I’ve been posting about working with Power Automate in general and using it with Business Central for a while now, but I’ve never really explained the Power Platform, of which Power Automate is a part (although I did introduce Power Automate itself).
The Power Platform is a low-code platform for rapidly building customised end-to-end business solutions. Power Platform includes four main products, which can be used individually or together:
- Power Apps – allows apps to be created which can be run on a browser or mobile device, they can be used by internal users.
- Power Automate (formerly Microsoft Flow) – automation of tasks and activities acorss numerous services using integrated or custom connectors.
- Power BI – business intelligence solution which provides interactive data visualization BI tools to help users visualize and share data and insights across their organization.
- Power Pages (formerly part of Power Apps until 2022) – secure, secure, enterprise-grade, low-code software as a service (SaaS) platform for creating, hosting, and administering modern external-facing business websites.
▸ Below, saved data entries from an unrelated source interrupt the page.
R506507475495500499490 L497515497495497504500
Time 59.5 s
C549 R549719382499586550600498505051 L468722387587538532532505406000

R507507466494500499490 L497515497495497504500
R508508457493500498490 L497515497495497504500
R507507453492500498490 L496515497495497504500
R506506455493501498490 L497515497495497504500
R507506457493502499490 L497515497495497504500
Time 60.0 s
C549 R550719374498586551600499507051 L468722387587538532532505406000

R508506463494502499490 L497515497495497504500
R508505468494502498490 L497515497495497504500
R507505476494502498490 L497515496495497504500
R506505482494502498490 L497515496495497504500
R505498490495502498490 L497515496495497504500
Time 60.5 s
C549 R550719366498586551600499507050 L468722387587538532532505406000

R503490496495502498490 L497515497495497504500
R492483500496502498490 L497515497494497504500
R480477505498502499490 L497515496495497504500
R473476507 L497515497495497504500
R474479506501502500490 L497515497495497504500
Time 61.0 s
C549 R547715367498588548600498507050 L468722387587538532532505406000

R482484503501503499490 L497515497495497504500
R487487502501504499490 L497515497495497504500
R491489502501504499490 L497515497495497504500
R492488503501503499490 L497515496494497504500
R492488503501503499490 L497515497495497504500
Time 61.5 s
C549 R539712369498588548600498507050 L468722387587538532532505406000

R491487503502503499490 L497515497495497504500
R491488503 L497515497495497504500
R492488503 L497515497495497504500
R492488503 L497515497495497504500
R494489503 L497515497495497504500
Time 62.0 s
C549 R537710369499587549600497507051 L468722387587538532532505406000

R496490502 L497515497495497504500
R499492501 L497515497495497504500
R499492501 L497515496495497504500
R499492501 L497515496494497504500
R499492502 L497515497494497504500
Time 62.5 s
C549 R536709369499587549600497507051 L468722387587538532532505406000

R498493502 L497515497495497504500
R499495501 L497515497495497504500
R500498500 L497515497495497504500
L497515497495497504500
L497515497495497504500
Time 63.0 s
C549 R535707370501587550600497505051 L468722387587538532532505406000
While Microsoft bill all parts of the Power Platform as low-code, I think that developers, or at least people with experience in programming, will find the logic patterns required to build flows easier to manage than someone without experience.
Certainly with Power Automate there are development principles which should be followed, such as Application Lifecycle Management which requires the use of solutions, separate environments for development, testing and production and use of child flows.
The other areas of Power Platform are very similar; organisations which allow a free for all in Power Platform are storing up a lot of trouble for the future.